We have all seen it. The doctor who does not care for the patient whatsoever says, “You must get the vaccine or you can’t receive a kidney.” It may be a kidney, a liver, or a blood transfusion, but we have all heard of it or experienced it. A combat veteran at the VA hospital says to his psychiatrist, “I can’t sleep no matter how hard I try, no matter how hard I work; I have horrible dreams that keep me awake.” The doctor tells him that he will not prescribe sleeping pills because some will abuse it. “But I can’t sleep! What am I supposed to do? I am seeing little green men, and I fall asleep at the wheel.” With no empathy the veteran is sent away with no more than sleep exercises. How did this happen? How did society so quickly churn out a cold generation of doctors and nurses that have no heart for their patients? Not just doctors, but whole cities of millions in China who are literally roped off with hazard tape and hazmat suits every five feet to keep everyone ‘safe’ in a ‘zero-covid’ national policy of containment. Yes. We have all seen it.

The departure of empathy is endemic. It is a solid mix of poor ethics and tyranny where the doctor, or authority dismisses all feeling for the afflicted and merely continues his job. He must apply his sanctified solution to all cases, and never think outside the box. Do what the authorities tell you, and point the finger later. The tears don’t matter. The families don’t matter. The man who kills himself because of no empathy doesn’t matter. All becomes mere careerism. Careerism.

What is a bedside manner? You know it because you had a parent who hugged you when it hurt; who came running in that dark hour. You had a sibling that bound your wound as you bit the leather consoling. Consolation and adaptation in the name of pain is the heart of empathy. That is a bedside manner. Not just to soothe with words, but to change the treatment based upon the real pain, the real need of the patient. Yes. You had an empathetic experience once with that amazing person who really listened and applied his genius to your wounds. Remember him, remember her because humanity needs you to. Yes. I am talking to you.

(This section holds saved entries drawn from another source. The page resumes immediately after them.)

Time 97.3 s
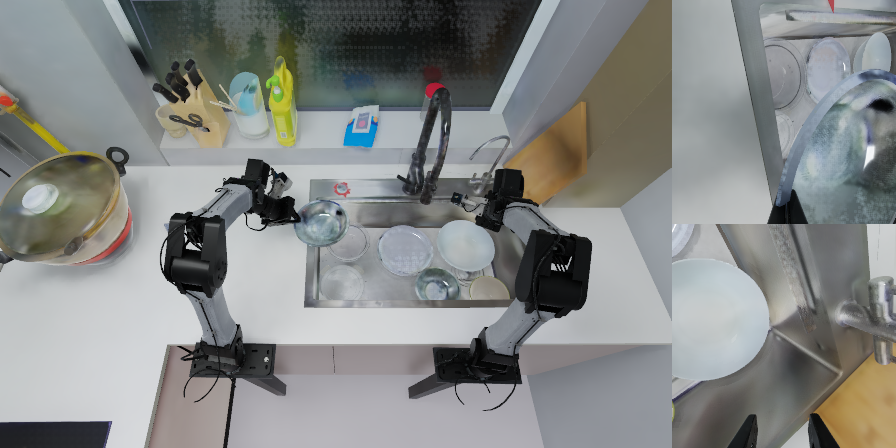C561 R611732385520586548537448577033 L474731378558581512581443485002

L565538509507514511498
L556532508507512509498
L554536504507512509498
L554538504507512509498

We care nothing for a patient when we deny his person. It is so easy. You look down at the pain completely outside it, stare, and do nothing. Not just a doctor or nurse, but when you, a parent or friend sit by and do nothing, even if all you can do is hug the person affirming the pain, you become the problem. Everyone can do something. One to console, one to bind, one to call the doctor; one to fetch water. Yes. We all can do something.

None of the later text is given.